1. A recalibrated approach to health financing

Infectious diseases have changed the course of healthcare and the practice of medicine. SARS is an example that shows the damage possible in a globalised world, and has helped to instil heightened awareness around early detection and isolation of suspected infectious diseases cases.

While diagnostics have been central to control and prevention strategies during COVID-19, the same cannot be said for diagnostics tests in general – with diagnostics accounting for only 2% of healthcare spend globally, despite it influencing over 70% of all clinical decisions.

As COVID-19 has demonstrated, testing has been a first line of defence for all countries battling the virus. Rethinking health financing in “value” terms rather than cost alone will provide much-needed impetus to develop a sustainable healthcare model that embeds diagnostics at the core of care delivery. This also requires overhauling reimbursement strategies to incentivise the adoption of a value-based model.
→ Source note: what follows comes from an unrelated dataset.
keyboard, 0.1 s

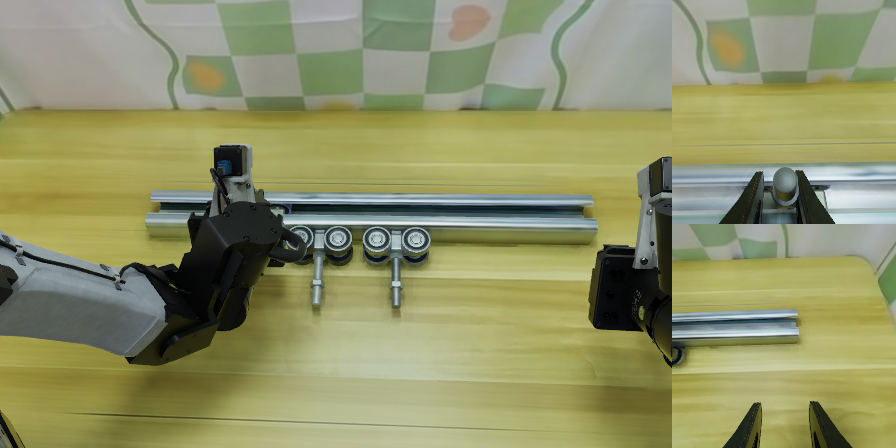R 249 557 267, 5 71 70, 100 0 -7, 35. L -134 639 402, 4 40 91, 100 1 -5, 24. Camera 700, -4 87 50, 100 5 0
Such an approach to healthcare investments will empower countries to safeguard the health of their citizens during a disease outbreak – but more importantly, it will leverage such a comprehensive care model in the management of other diseases, including NCDs.

2. Strengthening national-level preparedness with diagnostics at the centre

To complement predictive and preventative care, there is a need to reframe national health policies to allow fast decision-making and decisive action. The speed with which countries were able to deploy mass testing or change testing strategies to suit the rapidly evolving situation has been a real test of their ability to control widespread transmission. Without the appropriate laboratory infrastructure and resources to support timely and accurate results, this would not have been possible.
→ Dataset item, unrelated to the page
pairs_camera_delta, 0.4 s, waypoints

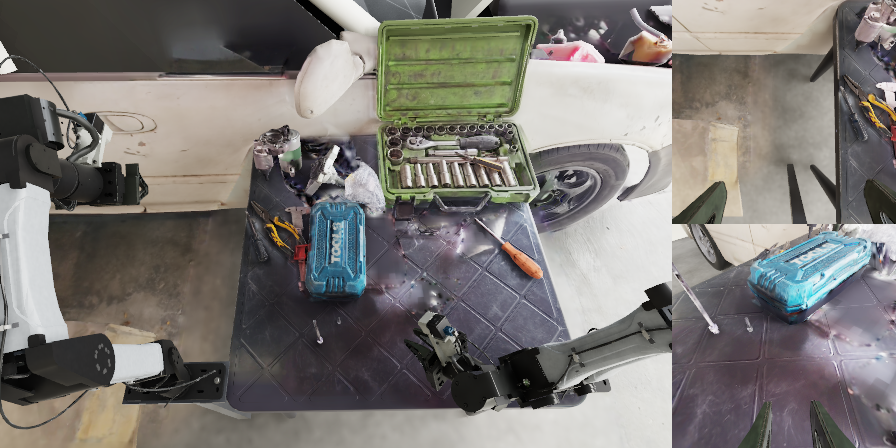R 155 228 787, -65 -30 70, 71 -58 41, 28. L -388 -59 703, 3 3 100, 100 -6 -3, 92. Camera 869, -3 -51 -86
The time has come to ensure healthcare systems are prepared for the next pandemic. Policy reviews conducted in the aftermath of disease outbreaks such as SARS have consistently emphasised the importance of strengthening regulatory frameworks to ensure an agile, fit-for-purpose ecosystem that enables rapid approval for diagnostics tests. This includes activating or creating expedited exemption or approval pathways for diagnostics tests and leveraging regulatory reliance models or authorisations from overseas reference authorities to minimise duplication of approval efforts, recommendations that have been made in a recent Asia Pacific Medical Technology Association (APACMed) position paper.

Across most of the world, testing is the first line of defence against COVID-19
Across most of the world, testing is the first line of defence against COVID-19 Image: Our World in Data

3. Digital technology

At its core, digital health represents a much-needed linkage between data science and healthcare. It connects the dots for better, more informed health decisions by providing early warning for infectious disease outbreaks, and timely information to inform disease control and elimination programmes that can improve diagnosis and patient management.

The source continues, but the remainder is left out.